PREFACE
This is the sporadically updated blog of reviews by Harriet, author of In the Aquarium: a londoner's life.
I have kept the reviews separate to enable them to be indexed and therefore more easily accessible (see listing below).
FAVE FILMS DEAD MAN What an idea, the man is dying for almost the entire length of the film, the music is fantastic, its black and white, ideology, mythology, funny, sad, Johnny Depp sex god...
THE DRAFTMAN'S CONTRACT The first Peter Greenaway film I saw and possibly the most accessible. Beautiful set, costumes, direction. Fantastic soundtrack.
MULHOLLAND DRIVE I knew exactly what was going on right up until the last 15 minutes and damn it but then I lost it.
NIGHT ON EARTH Jim Jarmusch made the only film with Winona Ryder worth watching and it had Beatrice Dalle (say no more)
O BROTHER WHERE ART THOU? Roar out loud with laughter and tunes that make you love country music. My sister had to sneak out of the cinema ahead of our dad and me cos she was so embarrassed at our laughing.
ORLANDO Quiet, passionate, time travel.
PITCH BLACK Bails and I watched this with its bleached scenery and its whoar factor star. We LOVED him, Mr Diesel take a bow.
RESERVOIR DOGS Tight Tarantino gang heist gone wrong. Great soundtrack. And there's something about Michael Madson, dancing just before cutting off the cop's ear...

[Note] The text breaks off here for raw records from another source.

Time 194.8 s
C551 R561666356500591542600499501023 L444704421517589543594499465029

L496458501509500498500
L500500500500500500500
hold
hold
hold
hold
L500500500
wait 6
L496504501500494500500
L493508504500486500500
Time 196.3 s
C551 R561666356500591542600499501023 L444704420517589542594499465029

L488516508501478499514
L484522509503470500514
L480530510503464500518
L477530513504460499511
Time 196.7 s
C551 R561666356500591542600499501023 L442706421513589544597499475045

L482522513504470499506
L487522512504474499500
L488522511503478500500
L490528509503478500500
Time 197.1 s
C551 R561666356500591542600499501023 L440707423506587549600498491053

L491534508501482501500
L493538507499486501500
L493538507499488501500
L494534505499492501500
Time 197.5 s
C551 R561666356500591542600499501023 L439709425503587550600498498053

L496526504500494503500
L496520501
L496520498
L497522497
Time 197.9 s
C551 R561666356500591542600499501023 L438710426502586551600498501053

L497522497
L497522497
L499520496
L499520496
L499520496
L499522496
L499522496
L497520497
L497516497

ROMUALD ET JULIETTE Truely lovely romance comedy.
THREE COLOURS TRILOGY Blue, White and Red. I liked them all. Quiet stories, beautifully shot.
THE USUAL SUSPECTS Its a story told. And the first time I saw it I didn't get the twist until just before it happened.
Seen The Reviews
11 April 2004 Starsky and Hutch Wood Green Cineworld
Its not big and its not clever. Its not even funny. Not worth spending good money on. Don't even get it on video. In fact don't even watch it on TV on terrestrial channels.

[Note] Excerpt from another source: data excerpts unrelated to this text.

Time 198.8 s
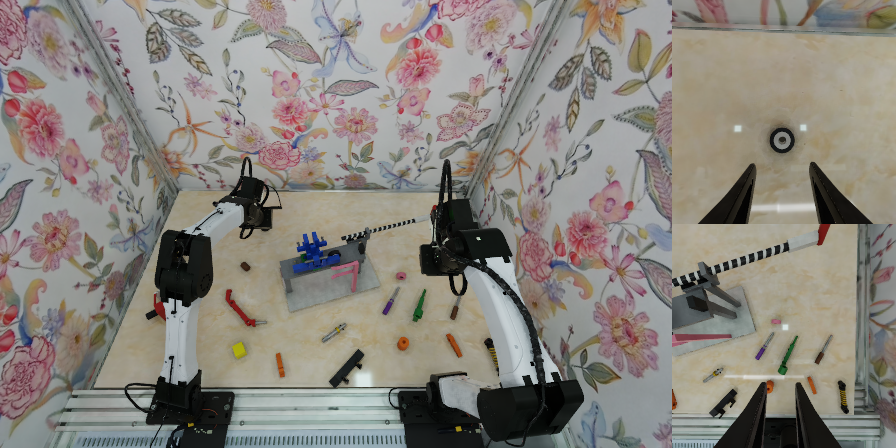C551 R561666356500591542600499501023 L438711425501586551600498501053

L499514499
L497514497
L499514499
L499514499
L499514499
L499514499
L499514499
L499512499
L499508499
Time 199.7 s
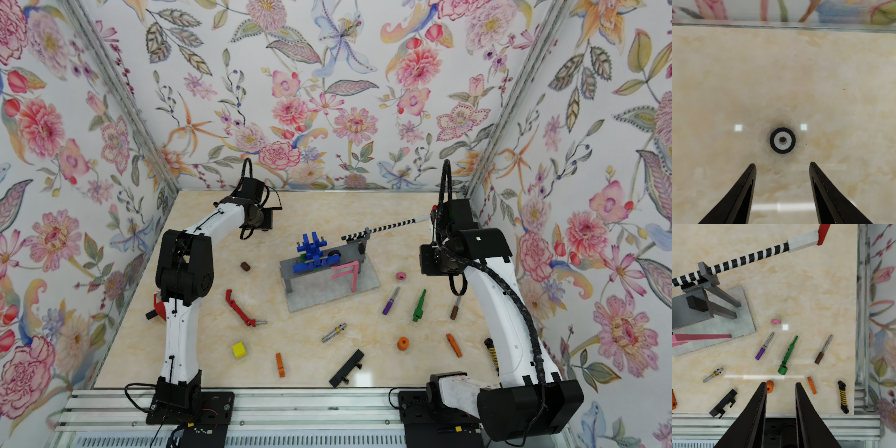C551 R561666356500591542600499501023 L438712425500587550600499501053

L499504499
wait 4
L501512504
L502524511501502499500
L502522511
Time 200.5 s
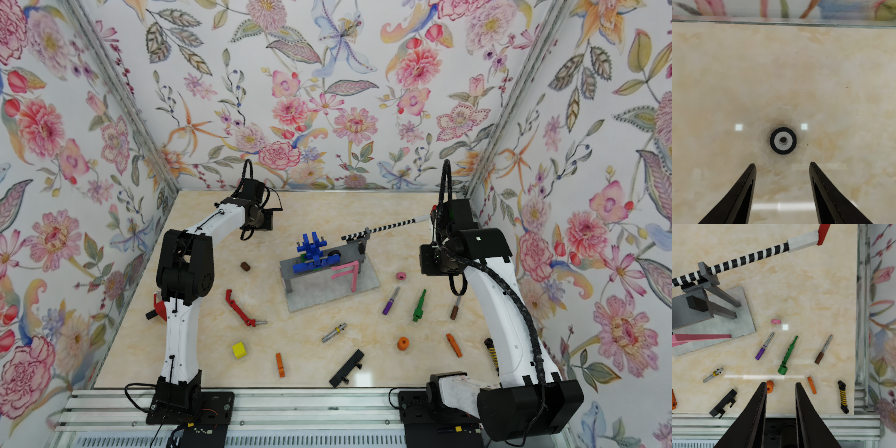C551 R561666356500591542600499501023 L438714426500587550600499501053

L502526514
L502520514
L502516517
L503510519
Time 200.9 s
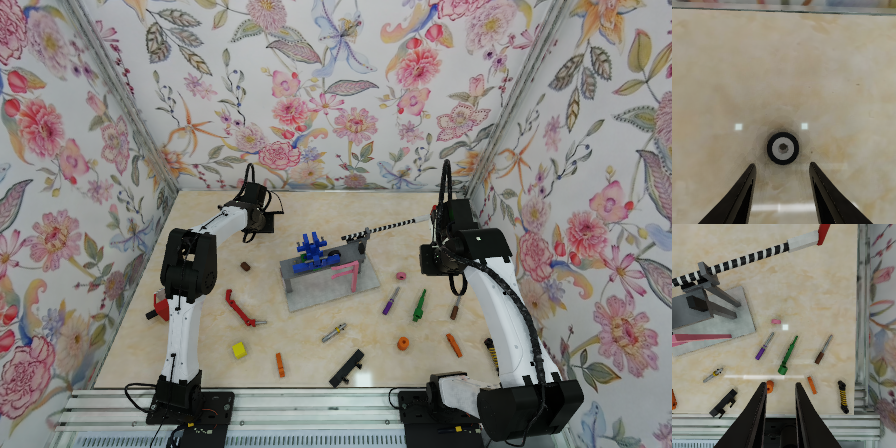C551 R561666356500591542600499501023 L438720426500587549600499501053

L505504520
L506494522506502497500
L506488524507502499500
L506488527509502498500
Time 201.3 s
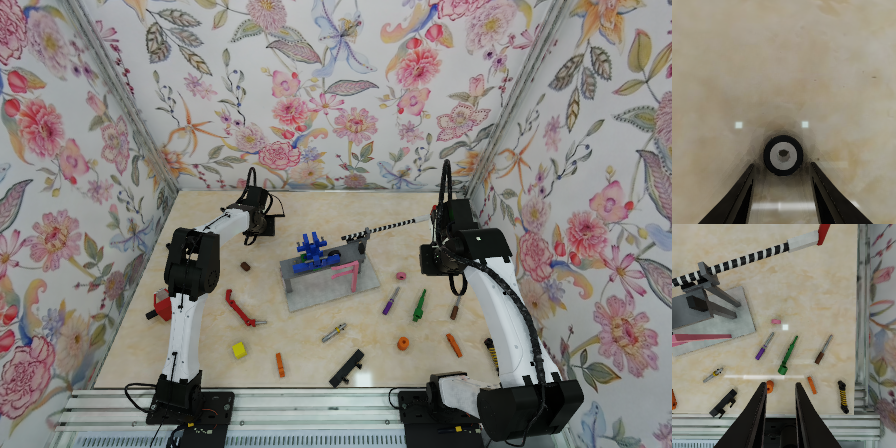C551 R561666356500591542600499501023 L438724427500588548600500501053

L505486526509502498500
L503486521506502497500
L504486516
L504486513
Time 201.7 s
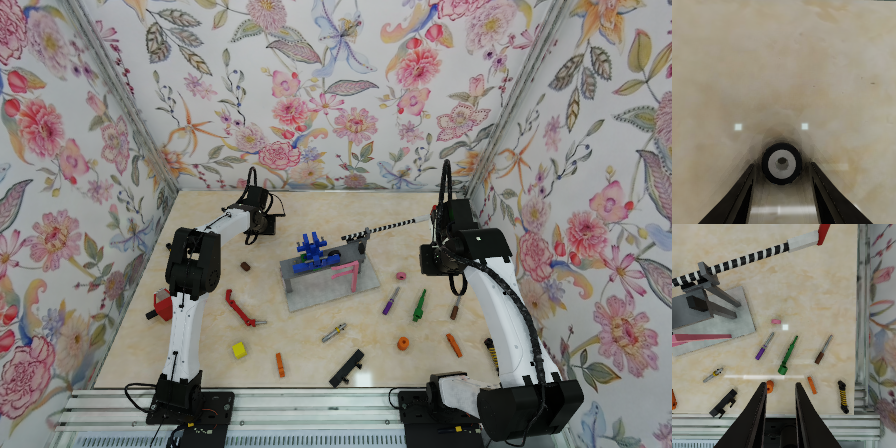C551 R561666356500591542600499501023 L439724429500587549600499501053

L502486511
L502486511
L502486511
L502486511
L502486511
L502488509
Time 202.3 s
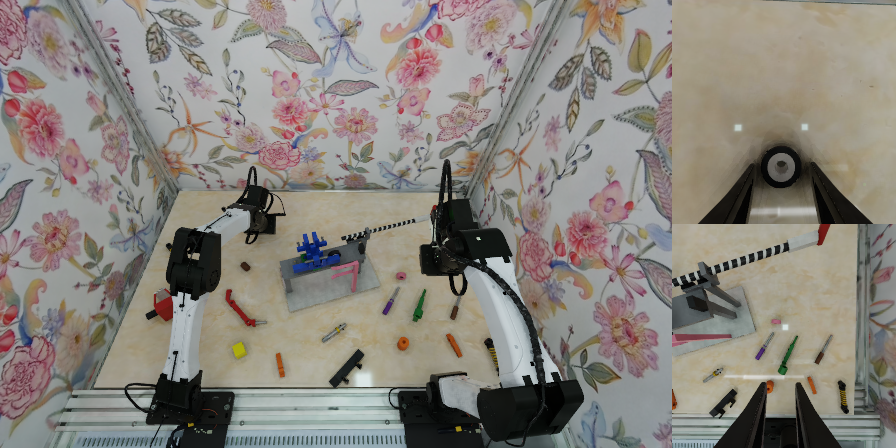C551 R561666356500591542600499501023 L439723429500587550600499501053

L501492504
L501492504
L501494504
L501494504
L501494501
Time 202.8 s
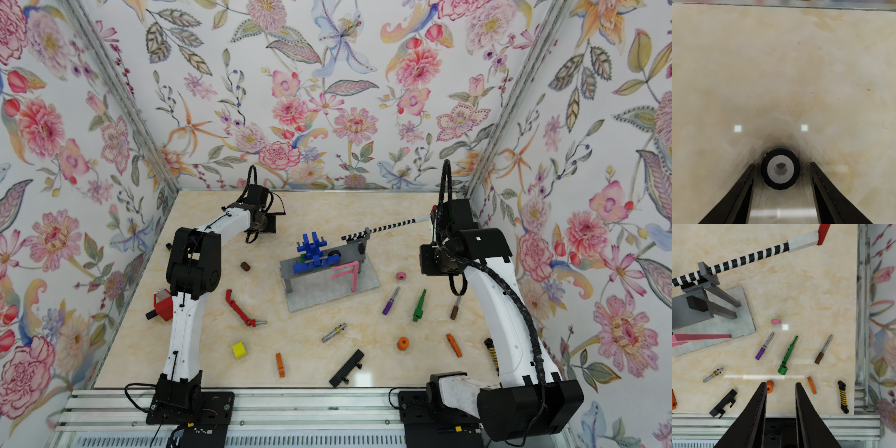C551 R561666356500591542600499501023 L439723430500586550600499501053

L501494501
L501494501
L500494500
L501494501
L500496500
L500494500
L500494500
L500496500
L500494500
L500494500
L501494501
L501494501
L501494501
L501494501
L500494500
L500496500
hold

So there's been this resurgence of the horror movie genre over the last few months. Its one of those funny things about films that once one comes out it seems everyone needs to make one. So you have loads of Vietnam movies, then loads of space movies etc etc. So I suppose it was only a matter of time before Zombie movies were the IN thing. Coinciding with the Zombie thing are a couple of horror movies for those film makers who didn't realise we going through a Zombie phase but wanted to catch the tails of the fright-band-wagon. Incidentally Shaun of the Dead looks funny in its trailers.

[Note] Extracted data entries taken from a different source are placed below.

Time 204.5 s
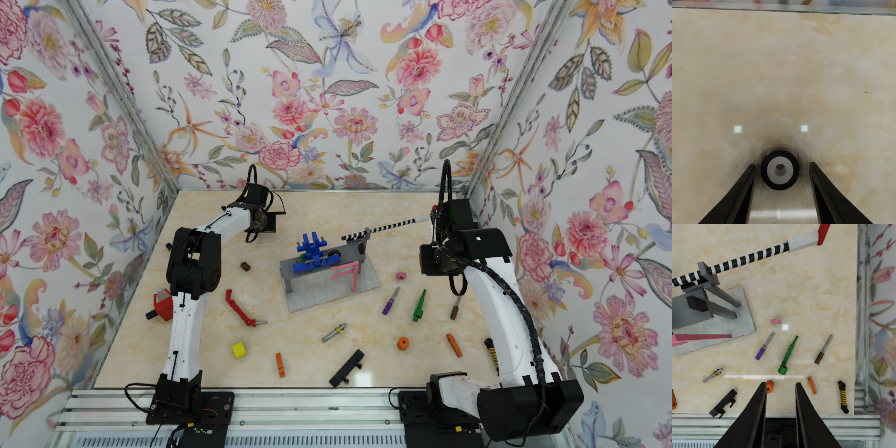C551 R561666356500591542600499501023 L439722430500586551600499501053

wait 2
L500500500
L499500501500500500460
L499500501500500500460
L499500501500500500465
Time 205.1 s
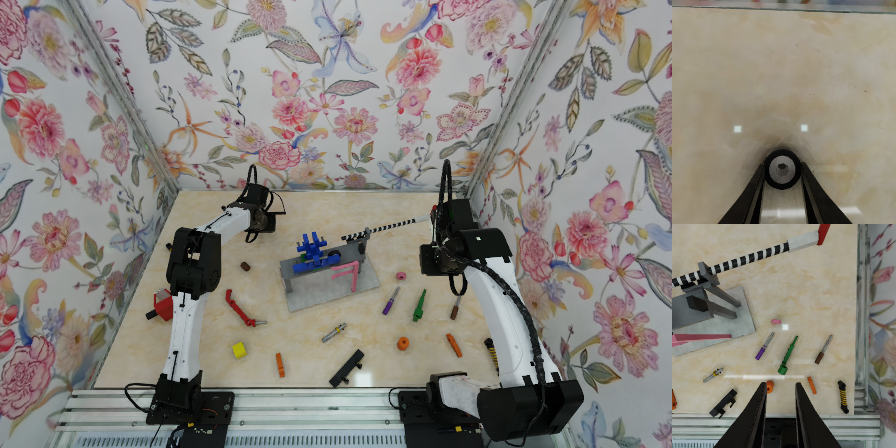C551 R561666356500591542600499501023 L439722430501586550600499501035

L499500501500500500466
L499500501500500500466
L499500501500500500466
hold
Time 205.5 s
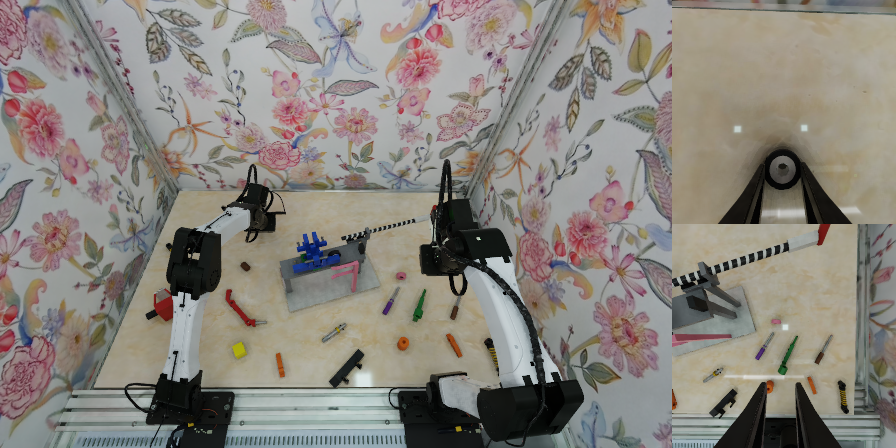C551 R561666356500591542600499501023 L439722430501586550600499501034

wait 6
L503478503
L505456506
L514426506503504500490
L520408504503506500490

Typical horror setting - everything was grey and dark and it rained incessantly through the whole film. Set in a prison for the criminally insane. Doctors had offices in what looked like cells, the swimming pool had no lighting at all hardly. It was up a steep drive in the middle of nowhere. The penitentiary nurses wore blood red uniforms (and they were all men apart from the one-flew-over-the-cuckoo-nest-nurse-Ratched-esque matron in white). Like anybody would want to work there EVER.
I scare easily at horror movies. Even ones where the shocks are cliches. Its my temperament. Anyway. This film set its scene, crazy patients claiming to be raped by the devil himself every night, psychiatrist played by Halle Berry doing the science on them knowing that they are crazy, married to some top bod in the prison (this was probably the most shocking thing of the film and certainly raised a huge shock then giggle from the audience - cos he was old and ugly and when he kissed her it looked like he was going to eat her face, I expect).
Then through a weird turn of events she found herself an inmate at the prison. The story slowly unwound for the rest of the movie.
However, it was so predictable that approximately 20mins in I knew exactly what was going to happen, why the people who were killed were killed, what was driving it and what the outcome would be. There were a couple of twists added in later but hell even they were easy to figure out.
So it started well but wasn't clever enough to carry it through. It relied heavily on the don't go in there alone factor for scaring you, people falling out of cupboards and jumping out of the dark. A bit of blood. A sliver of religious iconography (always good for a fright). A lot of wild staring women. A bit shit it has to be said.